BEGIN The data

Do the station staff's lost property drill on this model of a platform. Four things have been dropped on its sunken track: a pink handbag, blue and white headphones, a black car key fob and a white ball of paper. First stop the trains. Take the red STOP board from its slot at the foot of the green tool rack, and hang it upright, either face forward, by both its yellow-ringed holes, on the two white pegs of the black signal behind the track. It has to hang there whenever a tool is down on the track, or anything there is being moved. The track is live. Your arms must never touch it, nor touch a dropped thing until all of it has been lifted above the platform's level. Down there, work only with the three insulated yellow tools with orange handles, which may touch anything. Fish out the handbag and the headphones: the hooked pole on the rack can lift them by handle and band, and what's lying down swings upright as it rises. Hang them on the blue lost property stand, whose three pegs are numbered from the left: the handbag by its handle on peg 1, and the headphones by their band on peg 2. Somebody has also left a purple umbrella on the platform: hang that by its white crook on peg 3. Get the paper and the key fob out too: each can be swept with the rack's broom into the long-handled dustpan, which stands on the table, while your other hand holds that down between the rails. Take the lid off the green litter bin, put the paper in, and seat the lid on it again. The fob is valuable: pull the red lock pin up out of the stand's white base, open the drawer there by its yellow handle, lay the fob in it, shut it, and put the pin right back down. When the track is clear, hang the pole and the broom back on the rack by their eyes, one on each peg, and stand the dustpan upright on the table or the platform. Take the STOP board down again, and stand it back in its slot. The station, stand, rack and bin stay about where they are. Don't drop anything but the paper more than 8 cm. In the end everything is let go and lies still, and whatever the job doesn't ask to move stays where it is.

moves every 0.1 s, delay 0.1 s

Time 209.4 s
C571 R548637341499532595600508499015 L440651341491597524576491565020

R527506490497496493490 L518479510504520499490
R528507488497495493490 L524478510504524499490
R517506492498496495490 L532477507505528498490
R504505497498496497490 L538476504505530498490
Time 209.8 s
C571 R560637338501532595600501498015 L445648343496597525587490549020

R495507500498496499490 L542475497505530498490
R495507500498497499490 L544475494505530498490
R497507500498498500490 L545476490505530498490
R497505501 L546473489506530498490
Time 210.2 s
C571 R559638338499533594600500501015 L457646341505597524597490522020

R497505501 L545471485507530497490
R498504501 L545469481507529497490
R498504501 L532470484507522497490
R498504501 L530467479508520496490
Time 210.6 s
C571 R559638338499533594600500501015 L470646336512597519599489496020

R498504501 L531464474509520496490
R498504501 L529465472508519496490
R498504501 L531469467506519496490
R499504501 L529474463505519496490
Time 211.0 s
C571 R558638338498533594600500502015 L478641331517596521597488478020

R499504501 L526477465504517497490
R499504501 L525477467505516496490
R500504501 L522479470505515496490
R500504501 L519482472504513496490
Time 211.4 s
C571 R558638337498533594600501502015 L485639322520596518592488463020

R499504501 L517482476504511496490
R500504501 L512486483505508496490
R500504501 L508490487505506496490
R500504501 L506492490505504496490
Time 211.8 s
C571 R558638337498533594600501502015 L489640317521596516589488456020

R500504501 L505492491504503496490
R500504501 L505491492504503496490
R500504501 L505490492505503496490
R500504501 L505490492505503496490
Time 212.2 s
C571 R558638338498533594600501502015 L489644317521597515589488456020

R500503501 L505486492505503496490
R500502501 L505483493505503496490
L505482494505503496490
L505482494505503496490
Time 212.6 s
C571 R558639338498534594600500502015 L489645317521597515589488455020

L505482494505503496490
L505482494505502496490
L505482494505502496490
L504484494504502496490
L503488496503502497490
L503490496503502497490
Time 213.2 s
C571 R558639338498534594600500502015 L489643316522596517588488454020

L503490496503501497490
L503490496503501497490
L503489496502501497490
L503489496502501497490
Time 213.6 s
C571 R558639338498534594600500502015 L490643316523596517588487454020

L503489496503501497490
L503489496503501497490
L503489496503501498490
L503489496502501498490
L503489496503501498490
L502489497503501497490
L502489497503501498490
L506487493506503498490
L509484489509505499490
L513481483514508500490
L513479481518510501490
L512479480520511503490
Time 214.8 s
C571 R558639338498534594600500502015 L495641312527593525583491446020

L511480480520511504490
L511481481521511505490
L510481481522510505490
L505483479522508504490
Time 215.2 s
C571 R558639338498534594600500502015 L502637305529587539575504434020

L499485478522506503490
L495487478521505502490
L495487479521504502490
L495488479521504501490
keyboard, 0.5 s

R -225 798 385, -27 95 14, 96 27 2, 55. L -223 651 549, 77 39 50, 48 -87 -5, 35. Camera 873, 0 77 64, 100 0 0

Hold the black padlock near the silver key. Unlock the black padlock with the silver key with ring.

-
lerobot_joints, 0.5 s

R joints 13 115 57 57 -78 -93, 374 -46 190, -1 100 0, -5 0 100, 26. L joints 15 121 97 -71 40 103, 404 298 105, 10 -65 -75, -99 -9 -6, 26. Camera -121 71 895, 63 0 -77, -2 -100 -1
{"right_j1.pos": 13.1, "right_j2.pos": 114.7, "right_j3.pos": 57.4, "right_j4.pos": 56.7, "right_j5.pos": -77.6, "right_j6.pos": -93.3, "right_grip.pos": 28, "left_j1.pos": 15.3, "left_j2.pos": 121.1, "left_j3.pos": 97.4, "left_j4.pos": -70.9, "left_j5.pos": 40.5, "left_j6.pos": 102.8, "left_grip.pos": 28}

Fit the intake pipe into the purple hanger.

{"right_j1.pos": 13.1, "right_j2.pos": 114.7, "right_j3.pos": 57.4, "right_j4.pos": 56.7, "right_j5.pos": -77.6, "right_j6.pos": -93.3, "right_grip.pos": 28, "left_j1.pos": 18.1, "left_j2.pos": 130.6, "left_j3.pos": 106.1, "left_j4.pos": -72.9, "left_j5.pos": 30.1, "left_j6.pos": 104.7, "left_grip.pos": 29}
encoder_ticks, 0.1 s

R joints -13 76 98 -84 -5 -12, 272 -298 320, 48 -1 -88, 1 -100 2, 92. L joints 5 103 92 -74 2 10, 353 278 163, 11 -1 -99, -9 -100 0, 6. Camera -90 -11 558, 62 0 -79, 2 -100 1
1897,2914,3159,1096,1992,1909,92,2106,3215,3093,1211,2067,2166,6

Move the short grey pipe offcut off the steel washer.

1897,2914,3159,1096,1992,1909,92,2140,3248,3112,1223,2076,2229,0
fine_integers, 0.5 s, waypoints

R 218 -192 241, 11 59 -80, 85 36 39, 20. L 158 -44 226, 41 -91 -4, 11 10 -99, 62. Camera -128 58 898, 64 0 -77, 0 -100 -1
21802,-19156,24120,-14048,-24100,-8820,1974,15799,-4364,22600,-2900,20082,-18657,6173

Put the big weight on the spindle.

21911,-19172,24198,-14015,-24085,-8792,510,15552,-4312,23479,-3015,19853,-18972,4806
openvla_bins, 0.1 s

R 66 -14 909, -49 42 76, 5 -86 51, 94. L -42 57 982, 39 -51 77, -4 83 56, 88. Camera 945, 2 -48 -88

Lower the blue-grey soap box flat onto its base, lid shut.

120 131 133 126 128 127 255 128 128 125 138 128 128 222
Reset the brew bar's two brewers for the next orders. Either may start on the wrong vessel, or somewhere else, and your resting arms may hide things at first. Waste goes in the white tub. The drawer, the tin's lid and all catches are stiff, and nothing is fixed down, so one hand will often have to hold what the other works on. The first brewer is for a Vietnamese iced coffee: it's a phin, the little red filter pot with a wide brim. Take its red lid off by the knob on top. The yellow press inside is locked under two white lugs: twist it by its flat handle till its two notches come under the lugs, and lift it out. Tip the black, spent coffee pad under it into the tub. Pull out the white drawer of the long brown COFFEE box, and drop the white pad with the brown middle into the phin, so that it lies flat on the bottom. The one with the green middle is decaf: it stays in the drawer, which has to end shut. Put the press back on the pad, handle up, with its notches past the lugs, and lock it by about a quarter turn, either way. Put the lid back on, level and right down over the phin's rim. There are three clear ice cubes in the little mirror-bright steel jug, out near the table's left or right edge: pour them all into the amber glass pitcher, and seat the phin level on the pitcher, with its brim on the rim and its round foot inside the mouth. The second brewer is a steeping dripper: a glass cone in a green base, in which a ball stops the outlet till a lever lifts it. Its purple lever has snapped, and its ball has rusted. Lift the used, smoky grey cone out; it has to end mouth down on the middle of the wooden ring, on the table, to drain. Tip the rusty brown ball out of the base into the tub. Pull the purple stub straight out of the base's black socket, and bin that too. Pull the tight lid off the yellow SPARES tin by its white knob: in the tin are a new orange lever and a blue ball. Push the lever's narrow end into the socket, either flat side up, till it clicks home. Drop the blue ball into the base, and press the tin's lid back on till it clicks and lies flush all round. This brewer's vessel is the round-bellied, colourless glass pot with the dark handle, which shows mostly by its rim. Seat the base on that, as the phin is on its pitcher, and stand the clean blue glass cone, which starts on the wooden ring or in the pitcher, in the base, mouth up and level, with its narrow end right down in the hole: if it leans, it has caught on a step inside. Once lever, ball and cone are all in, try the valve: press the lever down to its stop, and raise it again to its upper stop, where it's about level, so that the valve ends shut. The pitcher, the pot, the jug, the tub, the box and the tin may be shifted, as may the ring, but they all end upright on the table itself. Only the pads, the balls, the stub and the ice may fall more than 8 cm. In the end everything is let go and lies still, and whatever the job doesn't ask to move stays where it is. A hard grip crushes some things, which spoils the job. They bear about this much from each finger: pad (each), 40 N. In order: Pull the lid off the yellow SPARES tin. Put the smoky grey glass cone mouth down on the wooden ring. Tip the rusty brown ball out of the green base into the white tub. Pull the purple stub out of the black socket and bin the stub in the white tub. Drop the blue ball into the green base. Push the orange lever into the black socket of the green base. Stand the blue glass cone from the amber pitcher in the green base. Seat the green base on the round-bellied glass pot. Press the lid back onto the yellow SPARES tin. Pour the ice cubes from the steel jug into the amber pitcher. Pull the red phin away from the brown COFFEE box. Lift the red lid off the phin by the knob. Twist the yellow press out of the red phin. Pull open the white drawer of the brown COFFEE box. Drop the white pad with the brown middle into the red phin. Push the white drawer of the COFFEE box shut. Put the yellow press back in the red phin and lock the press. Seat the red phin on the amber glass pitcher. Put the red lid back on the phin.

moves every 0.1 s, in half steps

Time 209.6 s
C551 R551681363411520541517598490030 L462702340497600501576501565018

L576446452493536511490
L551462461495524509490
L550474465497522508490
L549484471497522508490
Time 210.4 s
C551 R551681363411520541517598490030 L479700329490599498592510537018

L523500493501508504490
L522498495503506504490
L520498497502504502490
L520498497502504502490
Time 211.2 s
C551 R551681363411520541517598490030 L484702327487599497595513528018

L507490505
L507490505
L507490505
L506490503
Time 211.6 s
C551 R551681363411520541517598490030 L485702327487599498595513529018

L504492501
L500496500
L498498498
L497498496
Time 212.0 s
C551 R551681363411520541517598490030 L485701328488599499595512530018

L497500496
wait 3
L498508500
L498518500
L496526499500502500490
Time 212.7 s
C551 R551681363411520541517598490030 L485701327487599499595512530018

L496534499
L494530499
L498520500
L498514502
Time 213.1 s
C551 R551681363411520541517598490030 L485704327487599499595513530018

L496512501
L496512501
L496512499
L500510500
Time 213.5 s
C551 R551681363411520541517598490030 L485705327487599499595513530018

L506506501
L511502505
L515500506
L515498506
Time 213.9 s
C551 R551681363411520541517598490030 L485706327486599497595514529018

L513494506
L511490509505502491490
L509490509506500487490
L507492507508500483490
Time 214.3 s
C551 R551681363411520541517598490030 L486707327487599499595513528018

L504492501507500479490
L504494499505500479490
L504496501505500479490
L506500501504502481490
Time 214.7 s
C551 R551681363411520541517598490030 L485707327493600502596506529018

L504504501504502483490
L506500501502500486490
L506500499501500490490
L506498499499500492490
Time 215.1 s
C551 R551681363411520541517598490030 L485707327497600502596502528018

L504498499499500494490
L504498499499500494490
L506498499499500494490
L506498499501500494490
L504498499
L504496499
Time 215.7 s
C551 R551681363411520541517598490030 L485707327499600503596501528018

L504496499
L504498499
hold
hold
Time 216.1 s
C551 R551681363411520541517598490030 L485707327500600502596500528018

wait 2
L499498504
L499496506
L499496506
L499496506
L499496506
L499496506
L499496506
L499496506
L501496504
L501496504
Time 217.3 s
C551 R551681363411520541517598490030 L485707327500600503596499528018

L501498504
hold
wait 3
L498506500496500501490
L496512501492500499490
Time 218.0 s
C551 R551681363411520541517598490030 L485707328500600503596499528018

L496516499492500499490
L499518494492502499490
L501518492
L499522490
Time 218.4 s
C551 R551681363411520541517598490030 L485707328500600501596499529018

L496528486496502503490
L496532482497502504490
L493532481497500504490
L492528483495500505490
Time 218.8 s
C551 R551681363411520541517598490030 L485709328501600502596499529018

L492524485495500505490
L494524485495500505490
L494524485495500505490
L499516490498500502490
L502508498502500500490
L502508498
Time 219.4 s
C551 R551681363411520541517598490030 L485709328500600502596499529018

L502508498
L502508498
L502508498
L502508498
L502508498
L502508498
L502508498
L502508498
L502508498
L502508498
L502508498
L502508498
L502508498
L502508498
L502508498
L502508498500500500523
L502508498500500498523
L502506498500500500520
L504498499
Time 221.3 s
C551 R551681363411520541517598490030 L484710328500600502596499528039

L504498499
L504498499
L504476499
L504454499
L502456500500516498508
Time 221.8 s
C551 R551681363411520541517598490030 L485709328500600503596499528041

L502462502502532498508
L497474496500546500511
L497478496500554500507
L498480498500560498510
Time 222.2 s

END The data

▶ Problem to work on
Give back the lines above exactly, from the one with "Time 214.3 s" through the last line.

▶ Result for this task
Time 214.3 s
C551 R551681363411520541517598490030 L486707327487599499595513528018

L504492501507500479490
L504494499505500479490
L504496501505500479490
L506500501504502481490
Time 214.7 s
C551 R551681363411520541517598490030 L485707327493600502596506529018

L504504501504502483490
L506500501502500486490
L506500499501500490490
L506498499499500492490
Time 215.1 s
C551 R551681363411520541517598490030 L485707327497600502596502528018

L504498499499500494490
L504498499499500494490
L506498499499500494490
L506498499501500494490
L504498499
L504496499
Time 215.7 s
C551 R551681363411520541517598490030 L485707327499600503596501528018

L504496499
L504498499
hold
hold
Time 216.1 s
C551 R551681363411520541517598490030 L485707327500600502596500528018

wait 2
L499498504
L499496506
L499496506
L499496506
L499496506
L499496506
L499496506
L499496506
L501496504
L501496504
Time 217.3 s
C551 R551681363411520541517598490030 L485707327500600503596499528018

L501498504
hold
wait 3
L498506500496500501490
L496512501492500499490
Time 218.0 s
C551 R551681363411520541517598490030 L485707328500600503596499528018

L496516499492500499490
L499518494492502499490
L501518492
L499522490
Time 218.4 s
C551 R551681363411520541517598490030 L485707328500600501596499529018

L496528486496502503490
L496532482497502504490
L493532481497500504490
L492528483495500505490
Time 218.8 s
C551 R551681363411520541517598490030 L485709328501600502596499529018

L492524485495500505490
L494524485495500505490
L494524485495500505490
L499516490498500502490
L502508498502500500490
L502508498
Time 219.4 s
C551 R551681363411520541517598490030 L485709328500600502596499529018

L502508498
L502508498
L502508498
L502508498
L502508498
L502508498
L502508498
L502508498
L502508498
L502508498
L502508498
L502508498
L502508498
L502508498
L502508498
L502508498500500500523
L502508498500500498523
L502506498500500500520
L504498499
Time 221.3 s
C551 R551681363411520541517598490030 L484710328500600502596499528039

L504498499
L504498499
L504476499
L504454499
L502456500500516498508
Time 221.8 s
C551 R551681363411520541517598490030 L485709328500600503596499528041

L502462502502532498508
L497474496500546500511
L497478496500554500507
L498480498500560498510
Time 222.2 s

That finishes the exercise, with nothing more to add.